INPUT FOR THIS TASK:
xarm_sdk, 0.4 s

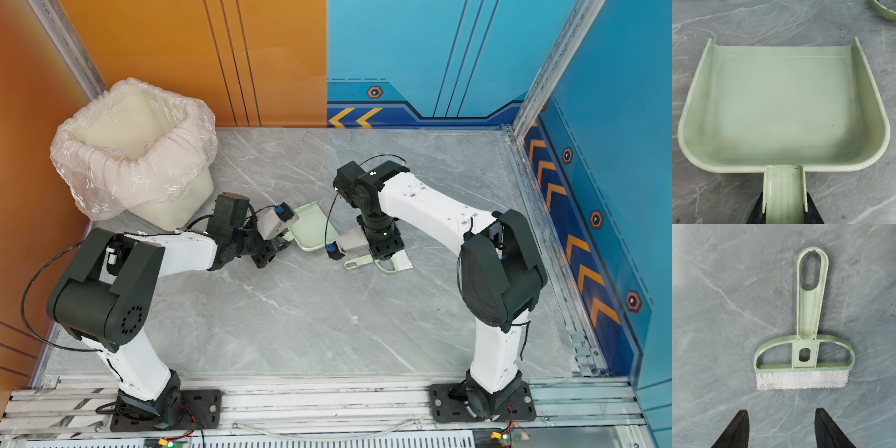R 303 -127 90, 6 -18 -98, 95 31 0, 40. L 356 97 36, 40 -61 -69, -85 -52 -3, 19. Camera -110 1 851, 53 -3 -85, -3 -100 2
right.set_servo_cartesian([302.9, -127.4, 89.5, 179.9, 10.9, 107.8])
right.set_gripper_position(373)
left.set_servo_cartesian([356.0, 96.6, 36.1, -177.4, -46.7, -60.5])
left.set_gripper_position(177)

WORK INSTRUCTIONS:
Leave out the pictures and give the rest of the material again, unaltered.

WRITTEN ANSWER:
xarm_sdk, 0.4 s

R 303 -127 90, 6 -18 -98, 95 31 0, 40. L 356 97 36, 40 -61 -69, -85 -52 -3, 19. Camera -110 1 851, 53 -3 -85, -3 -100 2
right.set_servo_cartesian([302.9, -127.4, 89.5, 179.9, 10.9, 107.8])
right.set_gripper_position(373)
left.set_servo_cartesian([356.0, 96.6, 36.1, -177.4, -46.7, -60.5])
left.set_gripper_position(177)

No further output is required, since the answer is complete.